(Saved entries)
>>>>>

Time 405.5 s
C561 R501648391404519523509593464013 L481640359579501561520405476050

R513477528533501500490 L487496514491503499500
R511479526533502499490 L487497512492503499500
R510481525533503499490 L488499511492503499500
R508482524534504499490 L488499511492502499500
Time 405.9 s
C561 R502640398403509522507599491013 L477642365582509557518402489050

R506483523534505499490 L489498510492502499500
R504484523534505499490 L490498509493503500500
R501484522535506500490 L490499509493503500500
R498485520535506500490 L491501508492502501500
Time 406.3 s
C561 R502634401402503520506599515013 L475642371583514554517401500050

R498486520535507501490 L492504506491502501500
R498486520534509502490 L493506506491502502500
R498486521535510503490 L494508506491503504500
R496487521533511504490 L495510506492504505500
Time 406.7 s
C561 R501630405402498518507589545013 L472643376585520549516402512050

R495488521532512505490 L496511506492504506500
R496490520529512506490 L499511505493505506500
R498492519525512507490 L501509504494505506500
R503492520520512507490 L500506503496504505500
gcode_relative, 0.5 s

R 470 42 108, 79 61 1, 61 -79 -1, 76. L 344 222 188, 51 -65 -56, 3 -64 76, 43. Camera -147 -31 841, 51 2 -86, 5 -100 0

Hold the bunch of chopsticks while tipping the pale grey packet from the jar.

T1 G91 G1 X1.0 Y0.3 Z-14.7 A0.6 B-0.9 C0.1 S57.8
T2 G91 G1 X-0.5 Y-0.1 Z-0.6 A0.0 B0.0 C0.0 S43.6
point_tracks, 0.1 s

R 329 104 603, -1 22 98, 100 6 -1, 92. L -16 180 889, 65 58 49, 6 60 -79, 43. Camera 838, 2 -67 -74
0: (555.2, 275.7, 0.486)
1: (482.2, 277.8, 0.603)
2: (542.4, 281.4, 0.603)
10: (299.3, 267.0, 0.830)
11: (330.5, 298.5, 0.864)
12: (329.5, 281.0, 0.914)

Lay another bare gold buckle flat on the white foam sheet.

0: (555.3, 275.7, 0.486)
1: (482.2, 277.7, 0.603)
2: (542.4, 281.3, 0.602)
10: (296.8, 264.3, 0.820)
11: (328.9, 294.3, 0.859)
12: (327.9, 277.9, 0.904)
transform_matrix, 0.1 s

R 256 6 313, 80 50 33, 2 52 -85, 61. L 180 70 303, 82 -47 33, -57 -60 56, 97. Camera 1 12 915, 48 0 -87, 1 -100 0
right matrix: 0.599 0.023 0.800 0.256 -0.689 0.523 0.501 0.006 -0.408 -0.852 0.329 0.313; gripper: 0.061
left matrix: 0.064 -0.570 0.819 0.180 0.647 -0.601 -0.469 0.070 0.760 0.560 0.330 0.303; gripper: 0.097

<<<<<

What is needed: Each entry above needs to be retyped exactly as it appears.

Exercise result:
Time 405.5 s
C561 R501648391404519523509593464013 L481640359579501561520405476050

R513477528533501500490 L487496514491503499500
R511479526533502499490 L487497512492503499500
R510481525533503499490 L488499511492503499500
R508482524534504499490 L488499511492502499500
Time 405.9 s
C561 R502640398403509522507599491013 L477642365582509557518402489050

R506483523534505499490 L489498510492502499500
R504484523534505499490 L490498509493503500500
R501484522535506500490 L490499509493503500500
R498485520535506500490 L491501508492502501500
Time 406.3 s
C561 R502634401402503520506599515013 L475642371583514554517401500050

R498486520535507501490 L492504506491502501500
R498486520534509502490 L493506506491502502500
R498486521535510503490 L494508506491503504500
R496487521533511504490 L495510506492504505500
Time 406.7 s
C561 R501630405402498518507589545013 L472643376585520549516402512050

R495488521532512505490 L496511506492504506500
R496490520529512506490 L499511505493505506500
R498492519525512507490 L501509504494505506500
R503492520520512507490 L500506503496504505500
gcode_relative, 0.5 s

R 470 42 108, 79 61 1, 61 -79 -1, 76. L 344 222 188, 51 -65 -56, 3 -64 76, 43. Camera -147 -31 841, 51 2 -86, 5 -100 0

Hold the bunch of chopsticks while tipping the pale grey packet from the jar.

T1 G91 G1 X1.0 Y0.3 Z-14.7 A0.6 B-0.9 C0.1 S57.8
T2 G91 G1 X-0.5 Y-0.1 Z-0.6 A0.0 B0.0 C0.0 S43.6
point_tracks, 0.1 s

R 329 104 603, -1 22 98, 100 6 -1, 92. L -16 180 889, 65 58 49, 6 60 -79, 43. Camera 838, 2 -67 -74
0: (555.2, 275.7, 0.486)
1: (482.2, 277.8, 0.603)
2: (542.4, 281.4, 0.603)
10: (299.3, 267.0, 0.830)
11: (330.5, 298.5, 0.864)
12: (329.5, 281.0, 0.914)

Lay another bare gold buckle flat on the white foam sheet.

0: (555.3, 275.7, 0.486)
1: (482.2, 277.7, 0.603)
2: (542.4, 281.3, 0.602)
10: (296.8, 264.3, 0.820)
11: (328.9, 294.3, 0.859)
12: (327.9, 277.9, 0.904)
transform_matrix, 0.1 s

R 256 6 313, 80 50 33, 2 52 -85, 61. L 180 70 303, 82 -47 33, -57 -60 56, 97. Camera 1 12 915, 48 0 -87, 1 -100 0
right matrix: 0.599 0.023 0.800 0.256 -0.689 0.523 0.501 0.006 -0.408 -0.852 0.329 0.313; gripper: 0.061
left matrix: 0.064 -0.570 0.819 0.180 0.647 -0.601 -0.469 0.070 0.760 0.560 0.330 0.303; gripper: 0.097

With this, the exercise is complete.